Happily, the roadster — for obvious reasons — has conventional doors. This means no embarrassment on the high street, no bombs and no excess weight. Yes, the car is heavier than the coupé, thanks to specially strengthened sills. But because the doors are lighter, the overall increase is negligible. Which means the performance is not affected in any way you’d notice. It’d be a good test of Wayne Rooney’s new barnet, the roadster, because my God it’s fast. And with the roof down it feels almost ridiculous. You put your foot down, the double-clutch gearbox responds in an instant and you are catapulted towards the horizon in what feels like a category 70 hurricane.

Then there’s the AMG soundtrack. This is a car that assaults all of your senses. It batters you. Think of it this way. The coupé is a Gulfstream biz jet. Sleek. Fast. Comfortable (ish). The roadster is a Gulfstream biz jet, too. Only with no roof. Imagine that and you have an idea of what it’s like to drive this car down the A361.

But it’s not all about straight-line speed. By mounting the gearbox at the back, and using a carbon-fibre prop shaft that weighs about the same as a mouse, the engineers have made sure the weight is distributed perfectly. You feel that when you hustle it and it surprises you: because you can’t really understand how something with a bonnet that vast can feel so small and agile. And you especially can’t understand when your ears are bleeding and your hair is in the slipstream three counties back.

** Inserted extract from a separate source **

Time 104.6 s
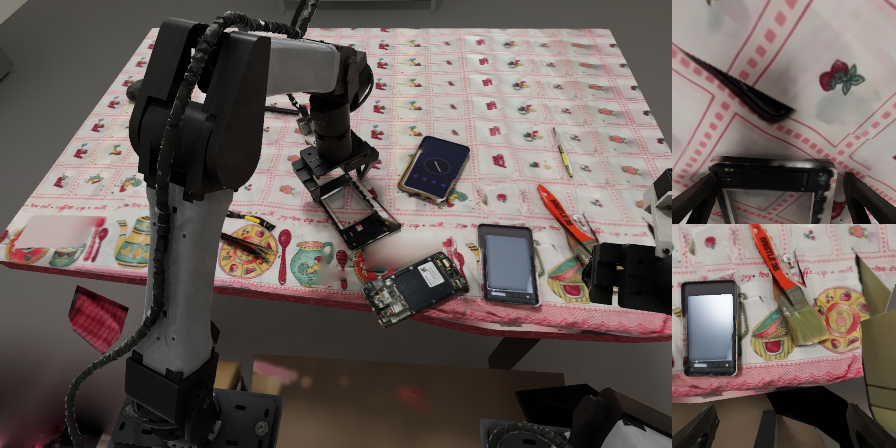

It’s not a Ferrari. It won’t grip like that. It isn’t supposed to. It doesn’t grip at all, if I’m honest. Turn the traction control off and it will spend most of its time sideways. But it all feels easy. It’s not a sports car, and it’s not a GT car. The ride’s too hard for that. It’s a muscle car, really.

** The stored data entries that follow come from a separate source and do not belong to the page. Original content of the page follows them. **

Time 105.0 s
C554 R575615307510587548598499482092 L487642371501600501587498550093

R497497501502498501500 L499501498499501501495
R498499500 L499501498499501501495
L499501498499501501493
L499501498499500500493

Bad things? Well, there is a hint of scuttle shake — you can feel it through the wheel — the lumbar support controls look as if they were bought from a motorist discount store in the 1970s and while the gearbox may work well at speed, it’s dimwitted and a bit jerky around town. Minor things, really. Good things? Everything else. The roof is fast, you get all the usual Mercedes trimmings and the price is about £30,000 less than I was expecting.

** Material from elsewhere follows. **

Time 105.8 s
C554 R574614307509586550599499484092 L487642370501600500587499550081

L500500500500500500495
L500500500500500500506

I would quite understand why you’d buy a Ferrari 458 instead. It’s a better driver’s car. And I’d be stumped if someone asked why the SLS costs twice as much as the ostensibly similar Jaguar XKR. Really, it’s a question of each to his own. Some people like to play golf. Some like to build dams. Some prefer the delicacy of an Italian supercar. Some, the charm of a Jag. But if you “get” the SLS, nothing else will do.